Stefan Zweig, última etapa

zweig freudJudío, amigo de Sigmund Freud y de otros intelectuales de la misma cuerda, cosmopolita, con una literatura ajena por completo a cualquier tipo de alucinación racista o nacionalista y fuertemente anclado en dos valores, la cultura y la libertad, estaba claro que Stefan Zweig había nacido para ser una de las bestias negras del nacionalsocialismo. Pero de momento (principio de los años treinta) la verdadera bestia estaba allá, al otro lado de la frontera, mientras nuestro escritor observaba sus movimientos con el temor y la clarividencia que muchos alegres austriacos, y europeos en general, no compartían. 

Cuando, en 1933, el monstruo se hizo con todo el poder en Alemania, los libros de Stefan Zweig, junto con los de otros muchos, no sólo se prohibieron sino que fueron entregados al fuego.

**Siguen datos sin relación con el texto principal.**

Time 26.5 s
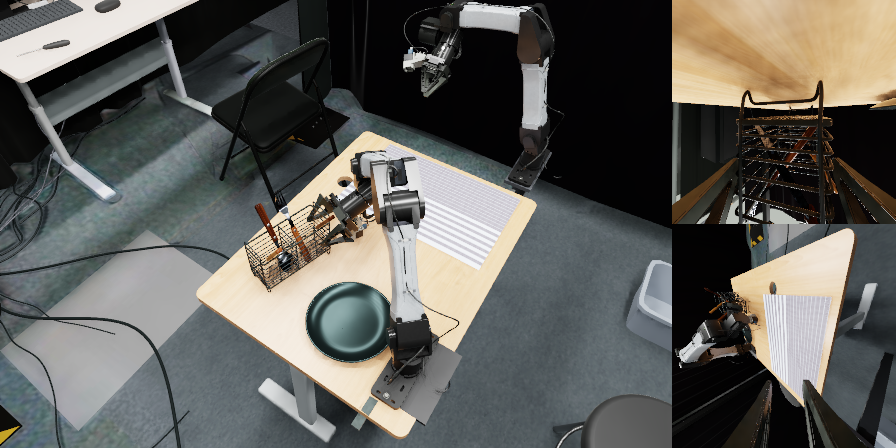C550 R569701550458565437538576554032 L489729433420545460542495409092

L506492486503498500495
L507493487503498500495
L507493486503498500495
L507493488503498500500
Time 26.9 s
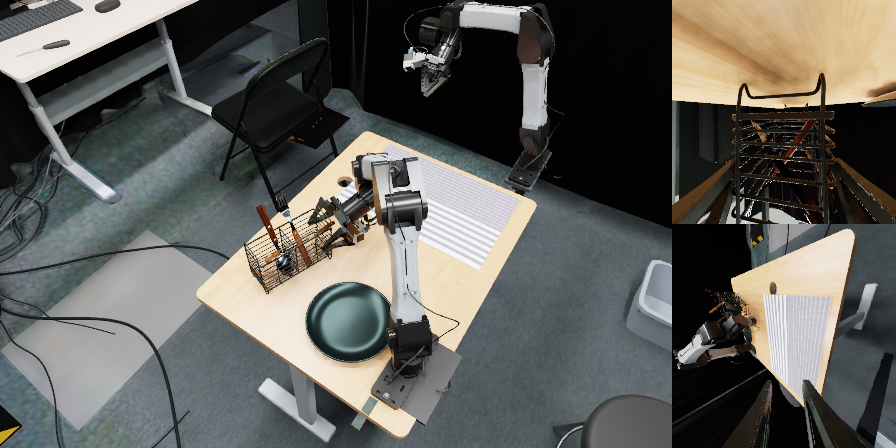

En el nuevo orden no cabía la literatura libre, ni el pensamiento libre, ni nada libre. La tradicional cultura alemana, sólida, profunda, sabia, que tantas celebridades de auténtico valor había dado – desde Lutero hasta Thomas Mann, pasando por Leibinz, Kant, Schiller, Goethe, Schopenhauer y tantos otros – fue sustituida por una mitología de play station, que sería absolutamente risible, si no hubiese resultado tan mortífera.

El olor de papel quemado, que en 1934 llegaba hasta Austria, decidió a Zweig a hacer las maletas y trasladarse a Londres. Su esposa no le siguió. Como tantos austriacos, no compartía el pesimismo del marido. Pasó muy poco tiempo para que los hechos dieran la razón al que la tenía: en 1938 Alemania se anexionó Austria. Los viajes esporádicos que Zweig aún hacía para visitar a parientes y amigos se acabaron. Nunca más pudo volver a su tierra. Se había convertido en un apátrida.

El resto de su tiempo – no más de cuatro años – lo pasó en Londres y en América, del Norte y del Sur, donde finalmente se instaló, en la ciudad brasileña de Petrópolis. Seguía escribiendo, seguía comunicándose con los amigos que no habían quedado en el otro lado, pero cada vez era todo más difícil. Por segunda vez a lo largo de su vida, su mundo se había venido abajo. Pero en la primera ocasión, con la caída del Imperio austriaco, había sido diferente; había sido como el despertar del niño a las amargas realidades de la vida, un trance que se supera fácilmente mediante sabios mecanismos de adaptación; para la segunda, no había mecanismo alguno de defensa: los bárbaros habían arrasado la tierra, pisoteando toda brizna de humanidad. Y de esperanza.

El 23 de febrero de 1942, los cuerpos sin vida de Stefan Zweig y de su segunda esposa, Lotte, fueron hallados en su casa de Petrópolis. Suicidio en pareja, como sus antecesores germánicos Heinrich Kleist y el archiduque Rodolfo. Curioso.

Podía haber esperado un poco… Dos años más y habría conocido la liberación de París. Con tres años, habría visto el fin de la guerra. Con trece, habría celebrado la restauración de la república austriaca. Y si hubiese vivido ochentaiún años, habría conocido, justo antes de morir… el probable inicio de la tercera guerra mundial, con la crisis de los misiles de Cuba de 1962. Dejémoslo.

Pero es el caso que Stefan Zweig era una persona impaciente, en el arte como en la vida. En un pasaje de sus memorias, reflexionando sobre la inmensa fama que llegó a alcanzar, se pregunta por el secreto de aquella escritura suya, que cautivó a millones de lectores. Y se responde: “creo que proviene de un defecto mío, a saber: que soy un lector impaciente y temperamental […] me irrita lo prolijo, lo ampuloso y todo lo vago y exaltado, poco claro e indefinido, todo lo que es superficial y retarda la lectura.” Y añade que la fase más importante de su proceso creativo es aquella en que elimina todo lo que considera innecesario, “pues no lamento que, de mil páginas escritas, ochocientas vayan a parar a la papelera y sólo doscientas se conserven como quintaesencia.” Una opción de naturaleza estética que le dio muy buenos resultados.

No de otra naturaleza fue la decisión de quitarse la vida ante la fea presencia de unos tiempos que, sin duda, había que tirar a la papelera.